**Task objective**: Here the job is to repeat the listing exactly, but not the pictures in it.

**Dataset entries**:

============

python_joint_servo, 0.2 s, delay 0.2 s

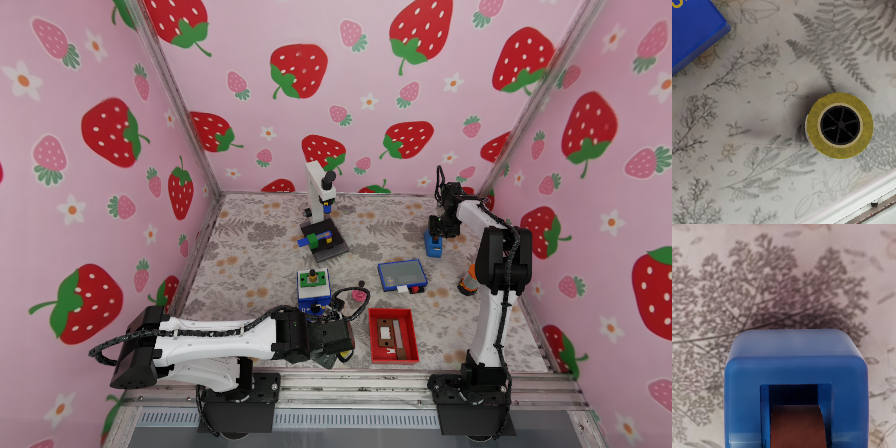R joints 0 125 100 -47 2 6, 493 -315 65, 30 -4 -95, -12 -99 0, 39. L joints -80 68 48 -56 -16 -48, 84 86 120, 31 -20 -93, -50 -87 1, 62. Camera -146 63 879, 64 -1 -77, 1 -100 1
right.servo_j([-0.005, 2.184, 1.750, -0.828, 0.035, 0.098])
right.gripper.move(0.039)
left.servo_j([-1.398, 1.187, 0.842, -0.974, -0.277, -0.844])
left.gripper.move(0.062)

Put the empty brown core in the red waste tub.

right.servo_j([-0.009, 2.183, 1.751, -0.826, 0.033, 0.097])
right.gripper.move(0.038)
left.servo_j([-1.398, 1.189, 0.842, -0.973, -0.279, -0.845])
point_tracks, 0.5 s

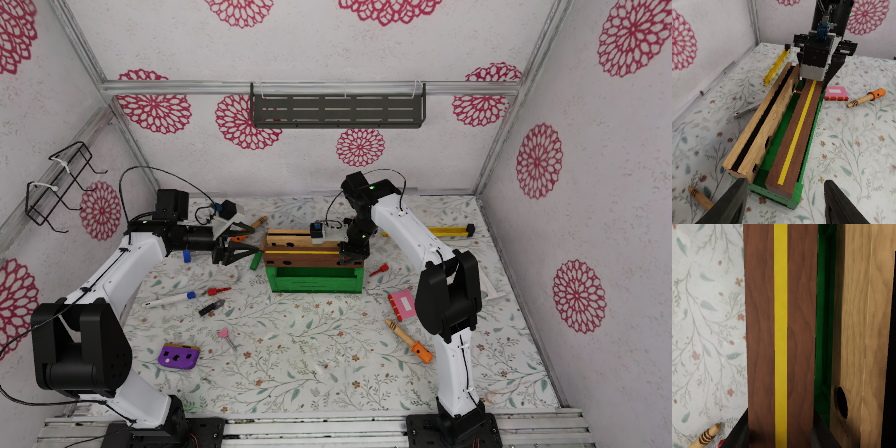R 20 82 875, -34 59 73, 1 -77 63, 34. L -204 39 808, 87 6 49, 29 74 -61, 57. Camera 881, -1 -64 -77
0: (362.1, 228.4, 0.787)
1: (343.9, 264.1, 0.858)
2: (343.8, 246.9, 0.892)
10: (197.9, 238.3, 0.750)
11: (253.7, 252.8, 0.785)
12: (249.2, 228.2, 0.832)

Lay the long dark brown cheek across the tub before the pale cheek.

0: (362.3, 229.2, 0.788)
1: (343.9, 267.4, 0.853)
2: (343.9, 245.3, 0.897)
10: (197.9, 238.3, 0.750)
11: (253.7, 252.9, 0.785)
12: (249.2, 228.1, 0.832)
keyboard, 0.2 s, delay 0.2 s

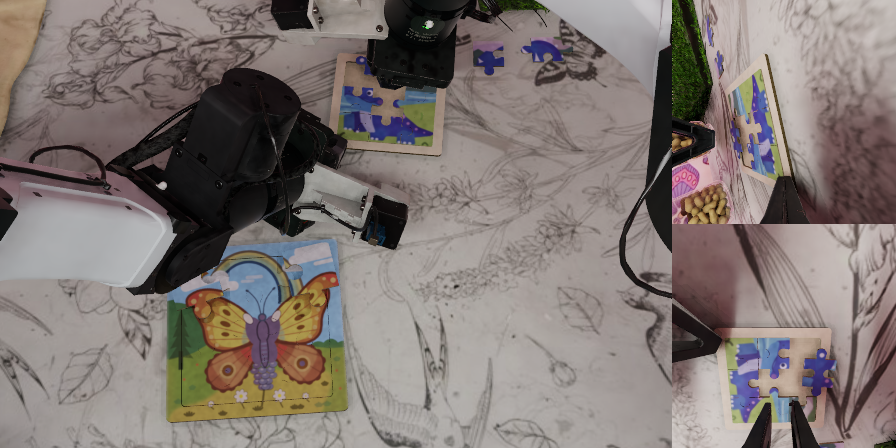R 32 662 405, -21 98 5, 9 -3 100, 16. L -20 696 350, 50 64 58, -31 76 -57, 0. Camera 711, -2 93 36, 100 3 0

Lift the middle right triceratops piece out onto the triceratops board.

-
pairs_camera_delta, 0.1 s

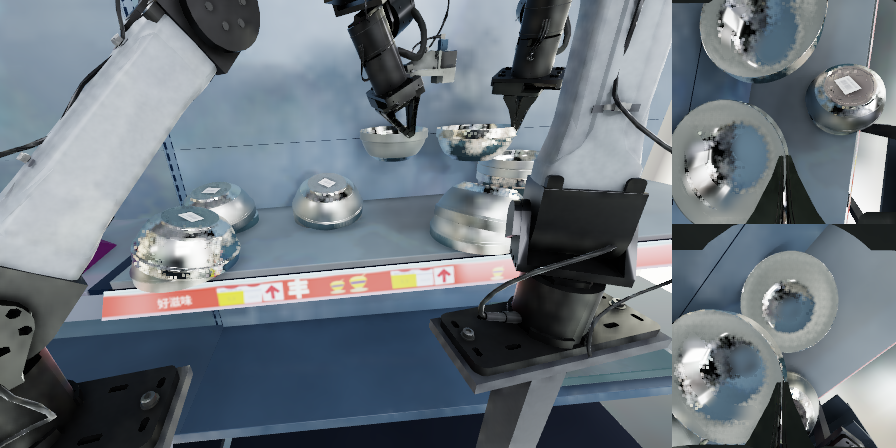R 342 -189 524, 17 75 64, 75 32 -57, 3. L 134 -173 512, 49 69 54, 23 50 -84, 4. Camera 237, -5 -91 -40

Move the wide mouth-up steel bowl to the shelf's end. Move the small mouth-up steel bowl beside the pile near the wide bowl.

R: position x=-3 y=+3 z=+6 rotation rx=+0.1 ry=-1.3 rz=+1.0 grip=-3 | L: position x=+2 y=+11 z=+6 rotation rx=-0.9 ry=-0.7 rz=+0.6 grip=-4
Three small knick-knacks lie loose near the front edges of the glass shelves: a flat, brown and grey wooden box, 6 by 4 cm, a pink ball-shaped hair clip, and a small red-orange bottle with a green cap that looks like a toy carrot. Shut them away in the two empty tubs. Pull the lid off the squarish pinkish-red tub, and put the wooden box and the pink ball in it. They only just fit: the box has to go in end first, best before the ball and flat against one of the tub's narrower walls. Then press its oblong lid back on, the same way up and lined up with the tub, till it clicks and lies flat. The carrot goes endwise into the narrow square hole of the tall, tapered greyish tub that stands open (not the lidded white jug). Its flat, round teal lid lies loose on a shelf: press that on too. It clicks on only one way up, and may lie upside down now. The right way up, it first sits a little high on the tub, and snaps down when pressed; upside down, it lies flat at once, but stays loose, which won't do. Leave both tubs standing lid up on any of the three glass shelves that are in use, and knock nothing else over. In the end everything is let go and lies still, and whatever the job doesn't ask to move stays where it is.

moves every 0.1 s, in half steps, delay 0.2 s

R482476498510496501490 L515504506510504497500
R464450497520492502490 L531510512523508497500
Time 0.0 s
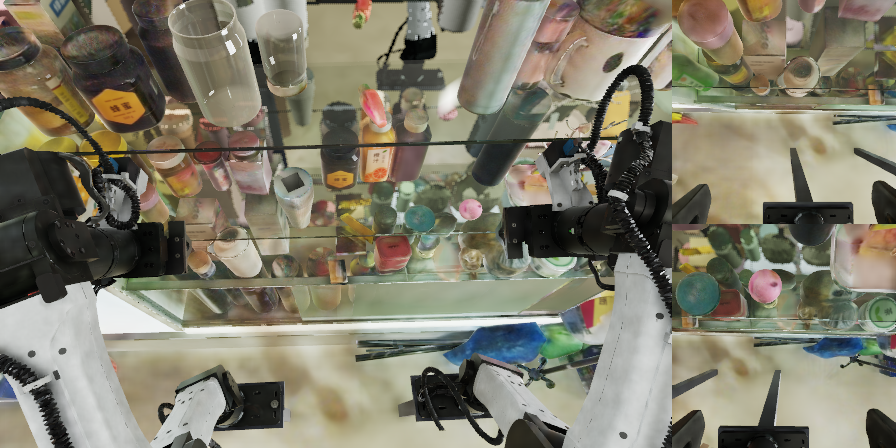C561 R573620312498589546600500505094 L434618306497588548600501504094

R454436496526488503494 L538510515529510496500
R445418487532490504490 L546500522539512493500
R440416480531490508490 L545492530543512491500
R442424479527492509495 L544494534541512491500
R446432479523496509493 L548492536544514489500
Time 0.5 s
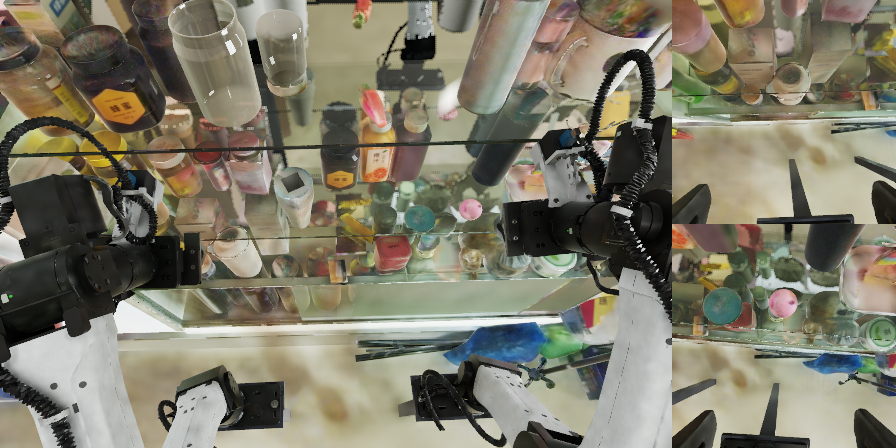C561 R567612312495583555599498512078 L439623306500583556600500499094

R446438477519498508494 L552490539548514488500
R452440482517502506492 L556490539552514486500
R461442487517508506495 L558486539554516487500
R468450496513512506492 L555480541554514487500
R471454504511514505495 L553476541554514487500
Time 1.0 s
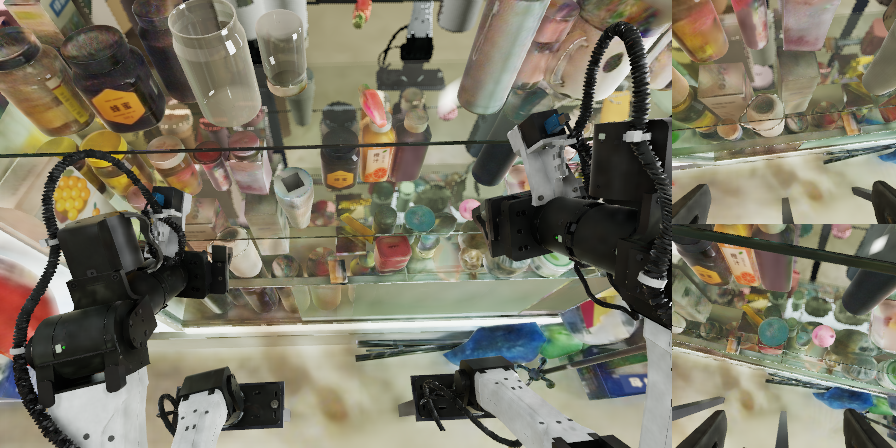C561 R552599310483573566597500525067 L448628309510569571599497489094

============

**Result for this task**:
python_joint_servo, 0.2 s, delay 0.2 s

R joints 0 125 100 -47 2 6, 493 -315 65, 30 -4 -95, -12 -99 0, 39. L joints -80 68 48 -56 -16 -48, 84 86 120, 31 -20 -93, -50 -87 1, 62. Camera -146 63 879, 64 -1 -77, 1 -100 1
right.servo_j([-0.005, 2.184, 1.750, -0.828, 0.035, 0.098])
right.gripper.move(0.039)
left.servo_j([-1.398, 1.187, 0.842, -0.974, -0.277, -0.844])
left.gripper.move(0.062)

Put the empty brown core in the red waste tub.

right.servo_j([-0.009, 2.183, 1.751, -0.826, 0.033, 0.097])
right.gripper.move(0.038)
left.servo_j([-1.398, 1.189, 0.842, -0.973, -0.279, -0.845])
point_tracks, 0.5 s

R 20 82 875, -34 59 73, 1 -77 63, 34. L -204 39 808, 87 6 49, 29 74 -61, 57. Camera 881, -1 -64 -77
0: (362.1, 228.4, 0.787)
1: (343.9, 264.1, 0.858)
2: (343.8, 246.9, 0.892)
10: (197.9, 238.3, 0.750)
11: (253.7, 252.8, 0.785)
12: (249.2, 228.2, 0.832)

Lay the long dark brown cheek across the tub before the pale cheek.

0: (362.3, 229.2, 0.788)
1: (343.9, 267.4, 0.853)
2: (343.9, 245.3, 0.897)
10: (197.9, 238.3, 0.750)
11: (253.7, 252.9, 0.785)
12: (249.2, 228.1, 0.832)
keyboard, 0.2 s, delay 0.2 s

R 32 662 405, -21 98 5, 9 -3 100, 16. L -20 696 350, 50 64 58, -31 76 -57, 0. Camera 711, -2 93 36, 100 3 0

Lift the middle right triceratops piece out onto the triceratops board.

-
pairs_camera_delta, 0.1 s

R 342 -189 524, 17 75 64, 75 32 -57, 3. L 134 -173 512, 49 69 54, 23 50 -84, 4. Camera 237, -5 -91 -40

Move the wide mouth-up steel bowl to the shelf's end. Move the small mouth-up steel bowl beside the pile near the wide bowl.

R: position x=-3 y=+3 z=+6 rotation rx=+0.1 ry=-1.3 rz=+1.0 grip=-3 | L: position x=+2 y=+11 z=+6 rotation rx=-0.9 ry=-0.7 rz=+0.6 grip=-4
Three small knick-knacks lie loose near the front edges of the glass shelves: a flat, brown and grey wooden box, 6 by 4 cm, a pink ball-shaped hair clip, and a small red-orange bottle with a green cap that looks like a toy carrot. Shut them away in the two empty tubs. Pull the lid off the squarish pinkish-red tub, and put the wooden box and the pink ball in it. They only just fit: the box has to go in end first, best before the ball and flat against one of the tub's narrower walls. Then press its oblong lid back on, the same way up and lined up with the tub, till it clicks and lies flat. The carrot goes endwise into the narrow square hole of the tall, tapered greyish tub that stands open (not the lidded white jug). Its flat, round teal lid lies loose on a shelf: press that on too. It clicks on only one way up, and may lie upside down now. The right way up, it first sits a little high on the tub, and snaps down when pressed; upside down, it lies flat at once, but stays loose, which won't do. Leave both tubs standing lid up on any of the three glass shelves that are in use, and knock nothing else over. In the end everything is let go and lies still, and whatever the job doesn't ask to move stays where it is.

moves every 0.1 s, in half steps, delay 0.2 s

R482476498510496501490 L515504506510504497500
R464450497520492502490 L531510512523508497500
Time 0.0 s
C561 R573620312498589546600500505094 L434618306497588548600501504094

R454436496526488503494 L538510515529510496500
R445418487532490504490 L546500522539512493500
R440416480531490508490 L545492530543512491500
R442424479527492509495 L544494534541512491500
R446432479523496509493 L548492536544514489500
Time 0.5 s
C561 R567612312495583555599498512078 L439623306500583556600500499094

R446438477519498508494 L552490539548514488500
R452440482517502506492 L556490539552514486500
R461442487517508506495 L558486539554516487500
R468450496513512506492 L555480541554514487500
R471454504511514505495 L553476541554514487500
Time 1.0 s
C561 R552599310483573566597500525067 L448628309510569571599497489094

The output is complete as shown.